In short, the author looks at the development of “medicine” as a craft. Surely there were healers before there were doctors, but he makes a distinction between the two. Starting with the famed doctors named in the Iliad, who were concerned mostly with treating war wounds and who attributed much non-traumatic (and some traumatic) sickness and healing to divine intervention, the book moves on to the body of work comprising “Hippocratic” medicine, which progressed beyond looking to gods/goddesses for explanation to looking at man/woman as part of Nature with innate illnesses.

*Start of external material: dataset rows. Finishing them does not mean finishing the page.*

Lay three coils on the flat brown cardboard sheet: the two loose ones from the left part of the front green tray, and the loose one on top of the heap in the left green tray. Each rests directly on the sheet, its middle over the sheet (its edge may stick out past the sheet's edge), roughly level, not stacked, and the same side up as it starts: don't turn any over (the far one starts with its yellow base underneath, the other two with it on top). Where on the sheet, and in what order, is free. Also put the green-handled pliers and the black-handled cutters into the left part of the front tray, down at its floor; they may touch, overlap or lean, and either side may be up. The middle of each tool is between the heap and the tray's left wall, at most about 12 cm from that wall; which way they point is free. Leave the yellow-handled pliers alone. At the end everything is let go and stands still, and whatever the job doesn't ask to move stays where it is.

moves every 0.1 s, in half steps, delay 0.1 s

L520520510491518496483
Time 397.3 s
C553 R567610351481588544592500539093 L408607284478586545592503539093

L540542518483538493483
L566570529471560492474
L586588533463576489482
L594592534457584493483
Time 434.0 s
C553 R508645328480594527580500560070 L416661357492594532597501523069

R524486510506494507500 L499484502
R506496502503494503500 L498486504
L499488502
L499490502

There was something more scientific in their methods, even if they got just about everything wrong.

The bulk of the book, and Fox’s central argument, goes to build a case for ascribing a portion of the Hippocratic corpus, namely books 1 and 3 of the Epidemics, to that actual person: Hippocrates. Not being a Greek scholar, it all sounded plausible to me, but what really impressed me was how much is known from the fifth century B.C. The author is trying to nail down the identity of real people living millennia ago and placing them within narrow 50-60 year time periods. I was struck more by the methodology than by the argument.

My overall impression is that this book can be read through a number of different lenses and so may appeal to a broader audience than historians of Ancient Greece or medical historians.